La SOMAÏR en chute libre : anatomie d’un effondrement

La Société des mines de l’Aïr (SOMAÏR), opérée historiquement par le groupe français Orano, traverse une crise sans précédent. Sa production s’est effondrée, chutant de plus de 80 % par rapport à ses capacités nominales. La raison ? Un blocus logistique asphyxiant : les routes d’exportation sont bloquées, les frontières avec le Bénin sont fermées, et le concentré d’uranium (yellowcake) ne peut plus rejoindre le port de Cotonou.

Cette paralysie a poussé Orano à suspendre ses activités. Le gouvernement de transition nigérien a ensuite retiré les permis et pris le contrôle du site. Pour Niamey, la SOMAÏR symbolisait l’ancien modèle néocolonial dont il fallait s’affranchir, quitte à sacrifier la production de cette mine historique.

Dasa : le nouveau poumon de l’uranium nigérien

Pendant que la SOMAÏR s’enlise, le projet Dasa, porté par la société canadienne Global Atomic, monte en puissance. Ce gisement affiche des teneurs en uranium parmi les plus élevées au monde. Il doit compenser les pertes de la SOMAÏR sur le marché international.

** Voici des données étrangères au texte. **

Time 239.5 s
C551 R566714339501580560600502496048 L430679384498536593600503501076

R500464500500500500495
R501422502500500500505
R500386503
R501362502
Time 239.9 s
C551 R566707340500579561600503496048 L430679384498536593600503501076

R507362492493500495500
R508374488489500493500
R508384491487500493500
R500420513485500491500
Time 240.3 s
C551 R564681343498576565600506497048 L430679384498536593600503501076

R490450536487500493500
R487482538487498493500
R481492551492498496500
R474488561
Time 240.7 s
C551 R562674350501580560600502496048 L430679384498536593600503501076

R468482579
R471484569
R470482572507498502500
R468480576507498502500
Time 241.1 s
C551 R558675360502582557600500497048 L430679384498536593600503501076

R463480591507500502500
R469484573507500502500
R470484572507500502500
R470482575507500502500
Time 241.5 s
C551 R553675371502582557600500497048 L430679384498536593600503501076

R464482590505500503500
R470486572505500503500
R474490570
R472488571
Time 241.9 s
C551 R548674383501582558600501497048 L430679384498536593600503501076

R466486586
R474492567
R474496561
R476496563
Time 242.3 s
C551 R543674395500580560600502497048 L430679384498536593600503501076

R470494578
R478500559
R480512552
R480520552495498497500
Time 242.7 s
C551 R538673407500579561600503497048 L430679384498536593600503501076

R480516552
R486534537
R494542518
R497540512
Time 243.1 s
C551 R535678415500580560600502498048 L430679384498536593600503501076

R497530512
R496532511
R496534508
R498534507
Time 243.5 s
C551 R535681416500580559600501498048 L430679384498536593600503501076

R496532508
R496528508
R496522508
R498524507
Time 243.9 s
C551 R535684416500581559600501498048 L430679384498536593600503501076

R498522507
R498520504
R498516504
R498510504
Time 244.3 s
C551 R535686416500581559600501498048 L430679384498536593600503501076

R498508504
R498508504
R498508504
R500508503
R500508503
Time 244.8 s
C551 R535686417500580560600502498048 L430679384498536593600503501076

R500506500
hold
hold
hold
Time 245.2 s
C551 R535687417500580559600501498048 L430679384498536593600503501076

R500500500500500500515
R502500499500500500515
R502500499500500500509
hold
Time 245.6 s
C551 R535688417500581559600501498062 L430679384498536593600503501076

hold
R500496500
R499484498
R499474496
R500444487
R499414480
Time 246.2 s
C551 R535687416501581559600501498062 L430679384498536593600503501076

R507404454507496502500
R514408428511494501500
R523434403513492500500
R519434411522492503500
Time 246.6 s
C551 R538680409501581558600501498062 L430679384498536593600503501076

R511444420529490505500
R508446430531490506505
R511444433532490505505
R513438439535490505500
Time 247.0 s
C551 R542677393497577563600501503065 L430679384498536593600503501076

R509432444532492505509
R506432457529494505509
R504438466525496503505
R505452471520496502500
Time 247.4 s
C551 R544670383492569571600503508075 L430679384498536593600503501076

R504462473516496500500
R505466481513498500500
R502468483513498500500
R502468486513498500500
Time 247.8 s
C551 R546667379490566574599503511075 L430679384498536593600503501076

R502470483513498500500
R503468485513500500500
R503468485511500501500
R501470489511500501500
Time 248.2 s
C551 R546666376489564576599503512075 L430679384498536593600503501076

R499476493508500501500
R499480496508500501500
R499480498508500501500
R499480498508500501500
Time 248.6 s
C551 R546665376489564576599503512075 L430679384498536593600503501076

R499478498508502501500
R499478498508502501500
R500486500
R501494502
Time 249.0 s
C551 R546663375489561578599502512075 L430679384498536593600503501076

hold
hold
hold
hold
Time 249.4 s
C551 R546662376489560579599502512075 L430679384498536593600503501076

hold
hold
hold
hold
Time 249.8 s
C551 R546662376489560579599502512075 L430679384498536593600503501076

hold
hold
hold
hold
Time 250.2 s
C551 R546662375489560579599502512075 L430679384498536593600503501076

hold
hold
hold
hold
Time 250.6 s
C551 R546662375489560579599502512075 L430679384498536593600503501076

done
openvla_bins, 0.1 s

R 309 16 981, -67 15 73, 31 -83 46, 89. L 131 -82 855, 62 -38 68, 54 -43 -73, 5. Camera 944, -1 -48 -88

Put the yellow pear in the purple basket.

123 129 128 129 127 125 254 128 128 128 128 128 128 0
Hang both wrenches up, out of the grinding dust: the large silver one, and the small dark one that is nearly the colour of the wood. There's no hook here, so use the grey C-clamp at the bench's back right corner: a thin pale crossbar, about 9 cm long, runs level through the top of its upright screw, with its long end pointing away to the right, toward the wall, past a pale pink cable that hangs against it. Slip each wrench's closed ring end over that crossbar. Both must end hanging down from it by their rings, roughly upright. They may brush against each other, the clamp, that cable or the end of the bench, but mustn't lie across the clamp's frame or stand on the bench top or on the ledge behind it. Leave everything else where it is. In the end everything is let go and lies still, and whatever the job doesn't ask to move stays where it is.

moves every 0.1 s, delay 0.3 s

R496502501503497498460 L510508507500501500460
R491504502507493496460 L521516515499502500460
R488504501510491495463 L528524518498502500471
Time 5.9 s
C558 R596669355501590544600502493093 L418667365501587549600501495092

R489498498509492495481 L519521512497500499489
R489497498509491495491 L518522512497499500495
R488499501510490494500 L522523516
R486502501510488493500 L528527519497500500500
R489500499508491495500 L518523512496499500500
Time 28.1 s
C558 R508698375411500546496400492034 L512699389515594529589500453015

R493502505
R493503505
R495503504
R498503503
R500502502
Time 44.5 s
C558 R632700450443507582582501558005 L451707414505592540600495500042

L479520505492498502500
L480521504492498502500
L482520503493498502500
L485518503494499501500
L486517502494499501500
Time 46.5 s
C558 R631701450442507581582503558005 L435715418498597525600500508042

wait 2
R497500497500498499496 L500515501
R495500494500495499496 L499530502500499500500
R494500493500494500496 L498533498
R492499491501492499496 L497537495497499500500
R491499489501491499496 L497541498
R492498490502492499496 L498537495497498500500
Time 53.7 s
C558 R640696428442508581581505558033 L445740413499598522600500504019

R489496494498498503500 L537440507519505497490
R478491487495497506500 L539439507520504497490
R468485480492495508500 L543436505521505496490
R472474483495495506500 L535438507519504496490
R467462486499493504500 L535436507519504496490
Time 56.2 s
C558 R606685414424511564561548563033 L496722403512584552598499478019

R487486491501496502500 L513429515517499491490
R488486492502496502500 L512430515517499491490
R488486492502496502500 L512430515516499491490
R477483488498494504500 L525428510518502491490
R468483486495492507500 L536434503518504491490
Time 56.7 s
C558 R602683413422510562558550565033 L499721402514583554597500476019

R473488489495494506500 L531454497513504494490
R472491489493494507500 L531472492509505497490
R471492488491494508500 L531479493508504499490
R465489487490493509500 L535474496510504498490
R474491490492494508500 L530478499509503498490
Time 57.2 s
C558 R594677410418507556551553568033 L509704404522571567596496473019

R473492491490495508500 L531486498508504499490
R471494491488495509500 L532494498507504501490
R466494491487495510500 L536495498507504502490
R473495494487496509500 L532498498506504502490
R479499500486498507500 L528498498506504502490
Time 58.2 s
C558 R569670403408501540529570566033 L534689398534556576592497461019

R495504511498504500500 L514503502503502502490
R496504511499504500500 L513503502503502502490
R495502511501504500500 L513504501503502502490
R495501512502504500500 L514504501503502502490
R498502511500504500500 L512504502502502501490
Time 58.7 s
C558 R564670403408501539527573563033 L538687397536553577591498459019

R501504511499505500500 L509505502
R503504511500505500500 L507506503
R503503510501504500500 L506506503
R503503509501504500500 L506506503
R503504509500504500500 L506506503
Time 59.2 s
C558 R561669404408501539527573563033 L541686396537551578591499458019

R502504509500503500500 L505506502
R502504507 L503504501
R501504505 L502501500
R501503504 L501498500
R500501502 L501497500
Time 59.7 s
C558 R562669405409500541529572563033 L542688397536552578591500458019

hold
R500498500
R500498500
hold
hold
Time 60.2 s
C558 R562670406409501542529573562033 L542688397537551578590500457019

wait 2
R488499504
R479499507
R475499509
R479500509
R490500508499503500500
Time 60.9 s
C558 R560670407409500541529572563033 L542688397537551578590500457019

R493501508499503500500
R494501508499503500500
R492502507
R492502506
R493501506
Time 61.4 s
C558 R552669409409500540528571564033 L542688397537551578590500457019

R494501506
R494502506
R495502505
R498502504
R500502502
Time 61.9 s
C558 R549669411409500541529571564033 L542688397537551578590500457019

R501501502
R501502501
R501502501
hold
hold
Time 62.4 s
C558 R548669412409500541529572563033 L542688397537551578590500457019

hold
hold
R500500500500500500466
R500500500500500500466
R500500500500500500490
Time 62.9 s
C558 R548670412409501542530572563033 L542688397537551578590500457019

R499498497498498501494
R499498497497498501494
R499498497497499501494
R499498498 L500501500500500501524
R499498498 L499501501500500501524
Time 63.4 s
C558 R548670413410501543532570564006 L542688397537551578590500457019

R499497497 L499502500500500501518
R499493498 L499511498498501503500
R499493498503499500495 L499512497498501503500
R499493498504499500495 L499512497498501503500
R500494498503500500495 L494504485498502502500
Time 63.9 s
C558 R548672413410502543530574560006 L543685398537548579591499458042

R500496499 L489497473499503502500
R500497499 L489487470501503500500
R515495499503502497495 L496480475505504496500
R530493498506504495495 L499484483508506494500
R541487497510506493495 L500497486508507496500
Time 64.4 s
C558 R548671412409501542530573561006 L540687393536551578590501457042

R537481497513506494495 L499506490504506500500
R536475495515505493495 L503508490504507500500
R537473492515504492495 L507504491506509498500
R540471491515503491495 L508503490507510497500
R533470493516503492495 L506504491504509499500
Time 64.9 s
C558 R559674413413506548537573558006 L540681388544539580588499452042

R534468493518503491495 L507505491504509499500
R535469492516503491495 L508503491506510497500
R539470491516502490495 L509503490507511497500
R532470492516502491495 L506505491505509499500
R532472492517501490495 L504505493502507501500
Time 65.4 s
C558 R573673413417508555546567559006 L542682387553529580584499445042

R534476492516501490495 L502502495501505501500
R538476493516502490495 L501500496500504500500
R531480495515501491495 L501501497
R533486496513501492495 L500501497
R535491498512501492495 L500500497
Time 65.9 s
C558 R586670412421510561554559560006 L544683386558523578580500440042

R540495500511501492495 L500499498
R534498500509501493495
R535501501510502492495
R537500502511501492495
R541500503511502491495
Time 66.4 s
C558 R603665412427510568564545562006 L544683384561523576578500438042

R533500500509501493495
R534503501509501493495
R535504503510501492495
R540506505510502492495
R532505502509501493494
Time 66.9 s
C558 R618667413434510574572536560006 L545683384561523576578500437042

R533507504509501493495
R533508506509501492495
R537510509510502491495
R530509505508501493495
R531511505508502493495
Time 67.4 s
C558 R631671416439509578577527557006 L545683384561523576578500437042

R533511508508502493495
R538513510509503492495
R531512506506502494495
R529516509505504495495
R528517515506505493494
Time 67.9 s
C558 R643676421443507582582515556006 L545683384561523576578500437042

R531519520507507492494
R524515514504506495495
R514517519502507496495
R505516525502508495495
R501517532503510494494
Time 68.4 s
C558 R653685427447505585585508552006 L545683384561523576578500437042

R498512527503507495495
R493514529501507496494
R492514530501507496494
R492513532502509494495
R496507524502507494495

  • Remplacement des volumes : Dasa est appelé à prendre le relais pour maintenir les exportations nigériennes.
  • Pragmatisme américain : Washington a injecté 414 millions de dollars via la DFC. Un soutien qui contraste avec la paralysie d’Orano, évincé par le différend politique avec la junte. Les États-Unis sécurisent ainsi leurs approvisionnements futurs en passant par des structures financières et des compagnies nord-américaines jugées plus neutres par le pouvoir nigérien.

Une souveraineté minière sous contrainte

Ce basculement révèle un paradoxe pour le régime du général Tiani. En misant sur une politique du tout militaire, il se retrouve contraint de se tourner vers des investissements européo-américains pourtant décriés à son arrivée au pouvoir. La souveraineté minière proclamée se heurte à la dure réalité des besoins financiers et technologiques.